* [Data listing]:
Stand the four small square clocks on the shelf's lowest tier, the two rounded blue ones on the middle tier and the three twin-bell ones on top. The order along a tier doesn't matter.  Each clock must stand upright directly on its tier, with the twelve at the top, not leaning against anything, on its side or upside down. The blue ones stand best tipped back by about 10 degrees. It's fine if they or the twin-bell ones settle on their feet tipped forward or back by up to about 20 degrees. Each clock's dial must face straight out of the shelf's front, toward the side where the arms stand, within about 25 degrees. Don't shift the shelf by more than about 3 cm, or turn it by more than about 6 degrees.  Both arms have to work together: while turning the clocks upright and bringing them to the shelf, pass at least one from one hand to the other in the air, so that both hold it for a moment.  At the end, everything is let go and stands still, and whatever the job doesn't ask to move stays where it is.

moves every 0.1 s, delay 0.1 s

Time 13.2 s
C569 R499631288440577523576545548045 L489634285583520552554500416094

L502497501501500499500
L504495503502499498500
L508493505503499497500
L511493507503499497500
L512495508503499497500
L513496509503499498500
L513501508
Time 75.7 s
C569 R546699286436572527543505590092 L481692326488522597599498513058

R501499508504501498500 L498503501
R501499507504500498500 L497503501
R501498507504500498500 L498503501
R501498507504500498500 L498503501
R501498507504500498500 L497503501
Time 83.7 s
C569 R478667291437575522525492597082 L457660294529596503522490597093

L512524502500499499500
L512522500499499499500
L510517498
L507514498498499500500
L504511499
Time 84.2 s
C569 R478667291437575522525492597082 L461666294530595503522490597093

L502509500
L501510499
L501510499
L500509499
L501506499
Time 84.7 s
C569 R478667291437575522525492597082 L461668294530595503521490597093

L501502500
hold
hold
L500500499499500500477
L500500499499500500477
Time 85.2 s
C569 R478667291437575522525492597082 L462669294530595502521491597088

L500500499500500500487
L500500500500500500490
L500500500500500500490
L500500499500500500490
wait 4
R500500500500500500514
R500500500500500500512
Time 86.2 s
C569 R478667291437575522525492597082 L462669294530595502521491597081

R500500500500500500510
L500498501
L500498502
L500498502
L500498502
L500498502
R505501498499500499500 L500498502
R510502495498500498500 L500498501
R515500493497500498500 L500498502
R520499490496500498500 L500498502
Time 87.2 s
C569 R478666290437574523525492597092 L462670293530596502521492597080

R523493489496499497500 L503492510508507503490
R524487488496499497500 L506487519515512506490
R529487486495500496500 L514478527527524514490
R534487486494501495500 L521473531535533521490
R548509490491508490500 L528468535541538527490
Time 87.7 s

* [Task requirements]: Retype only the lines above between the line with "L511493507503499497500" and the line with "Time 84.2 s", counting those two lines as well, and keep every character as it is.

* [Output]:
L511493507503499497500
L512495508503499497500
L513496509503499498500
L513501508
Time 75.7 s
C569 R546699286436572527543505590092 L481692326488522597599498513058

R501499508504501498500 L498503501
R501499507504500498500 L497503501
R501498507504500498500 L498503501
R501498507504500498500 L498503501
R501498507504500498500 L497503501
Time 83.7 s
C569 R478667291437575522525492597082 L457660294529596503522490597093

L512524502500499499500
L512522500499499499500
L510517498
L507514498498499500500
L504511499
Time 84.2 s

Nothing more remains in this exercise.